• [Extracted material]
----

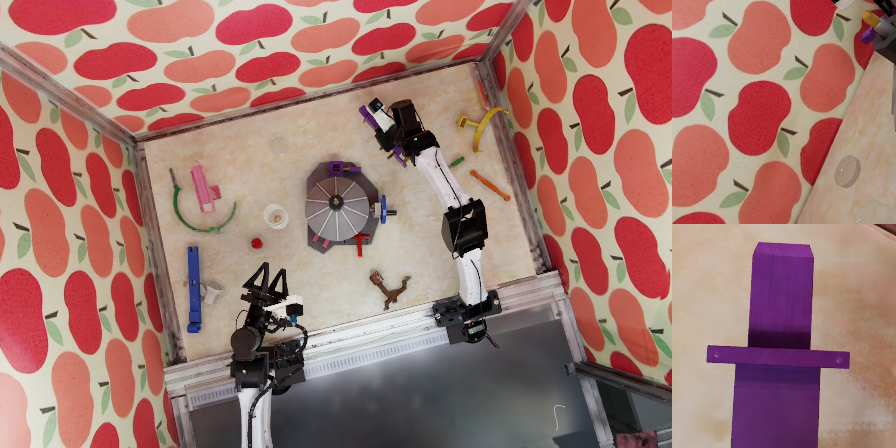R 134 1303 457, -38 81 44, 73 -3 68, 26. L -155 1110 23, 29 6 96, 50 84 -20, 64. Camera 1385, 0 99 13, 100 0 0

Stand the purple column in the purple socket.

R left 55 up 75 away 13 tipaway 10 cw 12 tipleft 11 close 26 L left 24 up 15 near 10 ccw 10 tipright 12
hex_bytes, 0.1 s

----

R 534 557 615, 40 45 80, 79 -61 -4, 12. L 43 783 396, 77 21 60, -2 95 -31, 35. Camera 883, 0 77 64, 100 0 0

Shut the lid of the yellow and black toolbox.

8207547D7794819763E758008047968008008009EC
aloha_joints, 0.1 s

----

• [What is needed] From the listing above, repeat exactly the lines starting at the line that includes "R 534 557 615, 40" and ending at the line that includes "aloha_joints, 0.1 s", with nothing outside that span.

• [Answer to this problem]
R 534 557 615, 40 45 80, 79 -61 -4, 12. L 43 783 396, 77 21 60, -2 95 -31, 35. Camera 883, 0 77 64, 100 0 0

Shut the lid of the yellow and black toolbox.

8207547D7794819763E758008047968008008009EC
aloha_joints, 0.1 s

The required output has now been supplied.